Dava, Uber sürücülerinin bağımsız yükleniciler yerine çalışan olarak sınıflandırılma hakkını kazandığı, 2021’de Yüksek Mahkeme’ye kadar uzanan, Uber’e karşı dönüm noktası niteliğindeki bir hukuk mücadelesine benziyor.

Francis ve davadaki diğer iki davacı – Phil Thomas ve Stephen Wardell – başlangıçta şikayetlerini IWGB sendikasına sundular, ancak dava artık avukat Leigh Day tarafından devralındı.

Hukuk firması, üçlünün karşılaştığı sorunların Parcelforce’ta yaygın olduğuna inandığını ve gelecekte daha geniş bir toplu dava açmayı umduğunu söyledi.

“Bizim görüşümüz, Royal Mail için çalışan Parcelforce sürücülerinin tatil ücreti ve ulusal asgari ücretin ödenmesi gibi çalışan haklarına sahip olması gerektiği yönünde.
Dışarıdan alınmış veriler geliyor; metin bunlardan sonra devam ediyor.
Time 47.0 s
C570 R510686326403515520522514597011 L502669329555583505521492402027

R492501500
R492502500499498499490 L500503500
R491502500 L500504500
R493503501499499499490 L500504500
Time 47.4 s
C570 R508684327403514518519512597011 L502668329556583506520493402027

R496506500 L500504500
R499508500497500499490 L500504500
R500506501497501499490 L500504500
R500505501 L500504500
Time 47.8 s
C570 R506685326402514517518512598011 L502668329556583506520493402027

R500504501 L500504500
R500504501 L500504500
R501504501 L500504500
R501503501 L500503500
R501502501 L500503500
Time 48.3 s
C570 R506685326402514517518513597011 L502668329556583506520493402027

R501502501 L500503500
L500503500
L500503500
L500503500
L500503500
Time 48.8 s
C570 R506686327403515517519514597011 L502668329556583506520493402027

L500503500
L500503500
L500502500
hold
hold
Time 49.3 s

Bu sorun binlerce Parcelforce sürücüsünü etkiliyor” dedi Leigh Day Kıdemli Avukat Yardımcısı Liana Wood.

“Bu sürücüler çoğunlukla Royal Mail için uzun yıllar çalıştı ve çalışma koşullarının giderek kötüleştiğini gördüler. Ancak bağımsız yüklenici olarak sınıflandırıldıkları için temel çalışan haklarından mahrum kalıyorlar.”

Bir Parcelforce sözcüsü şunları söyledi: “Şoförlerimizin tamamı serbest meslek sahibi ve durumun böyle olmadığına dair her türlü iddiayı reddediyoruz.

“Serbest çalışan sürücülerimiz Birleşik Krallık genelinde paket teslimatında değerli bir rol oynuyor ve hizmetlerini diğer işletmelere de sunabiliyorlar.

“Kendi sürücülerimiz teslimatları ve toplamaları bizzat gerçekleştirmeyi veya bunları diğer sürücülere devretmeyi tercih edebilir. Devam eden bir hukuki talep hakkında yorum yapamayız.”